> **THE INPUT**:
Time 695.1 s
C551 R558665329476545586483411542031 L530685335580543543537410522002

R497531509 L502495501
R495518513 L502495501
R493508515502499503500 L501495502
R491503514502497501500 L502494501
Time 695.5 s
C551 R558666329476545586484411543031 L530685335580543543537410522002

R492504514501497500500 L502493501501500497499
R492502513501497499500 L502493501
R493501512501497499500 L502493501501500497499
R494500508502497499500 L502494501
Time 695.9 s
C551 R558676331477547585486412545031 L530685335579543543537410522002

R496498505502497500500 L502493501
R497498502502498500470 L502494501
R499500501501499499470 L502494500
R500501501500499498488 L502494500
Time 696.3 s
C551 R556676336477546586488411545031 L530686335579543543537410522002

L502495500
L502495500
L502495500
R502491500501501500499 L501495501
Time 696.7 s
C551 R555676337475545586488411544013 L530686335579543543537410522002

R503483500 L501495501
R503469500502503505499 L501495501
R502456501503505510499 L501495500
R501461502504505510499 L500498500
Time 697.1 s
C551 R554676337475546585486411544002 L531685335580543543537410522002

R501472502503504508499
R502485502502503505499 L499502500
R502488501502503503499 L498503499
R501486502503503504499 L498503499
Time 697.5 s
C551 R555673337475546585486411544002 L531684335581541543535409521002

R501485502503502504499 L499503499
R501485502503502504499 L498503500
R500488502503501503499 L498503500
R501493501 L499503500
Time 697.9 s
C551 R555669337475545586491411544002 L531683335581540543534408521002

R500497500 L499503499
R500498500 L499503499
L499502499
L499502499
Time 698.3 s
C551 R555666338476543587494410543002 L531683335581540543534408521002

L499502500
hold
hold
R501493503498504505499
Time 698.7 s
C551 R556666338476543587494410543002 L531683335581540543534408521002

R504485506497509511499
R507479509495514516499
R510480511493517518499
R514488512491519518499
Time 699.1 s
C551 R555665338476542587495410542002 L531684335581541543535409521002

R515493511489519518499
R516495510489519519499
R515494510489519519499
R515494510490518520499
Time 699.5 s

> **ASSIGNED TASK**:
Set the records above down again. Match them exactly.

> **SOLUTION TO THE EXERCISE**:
Time 695.1 s
C551 R558665329476545586483411542031 L530685335580543543537410522002

R497531509 L502495501
R495518513 L502495501
R493508515502499503500 L501495502
R491503514502497501500 L502494501
Time 695.5 s
C551 R558666329476545586484411543031 L530685335580543543537410522002

R492504514501497500500 L502493501501500497499
R492502513501497499500 L502493501
R493501512501497499500 L502493501501500497499
R494500508502497499500 L502494501
Time 695.9 s
C551 R558676331477547585486412545031 L530685335579543543537410522002

R496498505502497500500 L502493501
R497498502502498500470 L502494501
R499500501501499499470 L502494500
R500501501500499498488 L502494500
Time 696.3 s
C551 R556676336477546586488411545031 L530686335579543543537410522002

L502495500
L502495500
L502495500
R502491500501501500499 L501495501
Time 696.7 s
C551 R555676337475545586488411544013 L530686335579543543537410522002

R503483500 L501495501
R503469500502503505499 L501495501
R502456501503505510499 L501495500
R501461502504505510499 L500498500
Time 697.1 s
C551 R554676337475546585486411544002 L531685335580543543537410522002

R501472502503504508499
R502485502502503505499 L499502500
R502488501502503503499 L498503499
R501486502503503504499 L498503499
Time 697.5 s
C551 R555673337475546585486411544002 L531684335581541543535409521002

R501485502503502504499 L499503499
R501485502503502504499 L498503500
R500488502503501503499 L498503500
R501493501 L499503500
Time 697.9 s
C551 R555669337475545586491411544002 L531683335581540543534408521002

R500497500 L499503499
R500498500 L499503499
L499502499
L499502499
Time 698.3 s
C551 R555666338476543587494410543002 L531683335581540543534408521002

L499502500
hold
hold
R501493503498504505499
Time 698.7 s
C551 R556666338476543587494410543002 L531683335581540543534408521002

R504485506497509511499
R507479509495514516499
R510480511493517518499
R514488512491519518499
Time 699.1 s
C551 R555665338476542587495410542002 L531684335581541543535409521002

R515493511489519518499
R516495510489519519499
R515494510489519519499
R515494510490518520499
Time 699.5 s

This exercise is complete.